Liturgy
The Old Catholic Church shares some of the liturgy with the Roman Catholic Church and similar to the Orthodox, Anglicans, and high church Protestants.
Christ-Catholic Swiss bishop Urs Küry dismissed the Roman Catholic dogma of transubstantiation as well as consubstantiation because these Scholastic interpretations presume to explain the divine mystery of communion using the metaphysical concept of "substance." Like the Orthodox and Methodist approaches to the Eucharist, the Old Catholic Christian ought to accept an unexplainable divine mystery as such, and should not cleave to or insist upon a particular theory of the sacrament.
Because of this approach, Old Catholics hold an open view to most issues, including the role of women in the Church, the role of married people within ordained ministry, the morality of same sex relationships, the use of one's conscience when deciding to use artificial contraception, and liturgical reforms such as open communion (because no human can presume to exclude any Christian from communion). Its liturgy has not significantly departed from the Tridentine Mass, as is shown in the English translation of the German Altarbook (missal).

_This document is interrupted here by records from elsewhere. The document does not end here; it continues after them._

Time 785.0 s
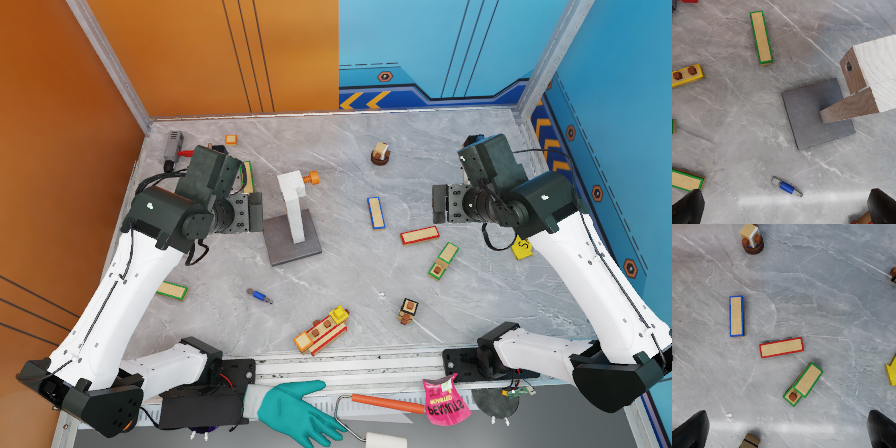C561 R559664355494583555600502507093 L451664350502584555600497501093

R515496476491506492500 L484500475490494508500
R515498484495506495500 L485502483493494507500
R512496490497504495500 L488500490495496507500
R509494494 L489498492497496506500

In 1994 the German bishops decided to ordain women as priests and put this into practice on 27 May 1996; similar decisions and practices followed in Austria, Switzerland and the Netherlands. The Utrecht Union allows those who are divorced to have a new religious marriage, and it has no particular teaching on abortion, leaving such decisions to the married couple.
An active contributor to The Declaration of the Catholic Congress, Munich, 1871 and all later assemblies for organization was Johann Friedrich von Schulte, the professor of dogma at Prague. Von Schulte summed up the results of the congress as follows:
- adherence to the ancient Catholic faith;
- maintenance of the rights of Catholics as such;
- rejection of the new dogmas,
- adherence to the constitutions of the ancient Church with repudiation of every dogma of faith not in harmony with the actual consciousness of the Church;
- reform of the Church with constitutional participation of the laity;
- preparation of the way for reunion of the Christian confessions;
- reform of the training and position of the clergy;
- adherence to the State against the attacks of Ultramontanism;
- rejection of the Society of Jesus;
- solemn assertion of the claims of Catholics as such to the real property of the Church and to the title to it.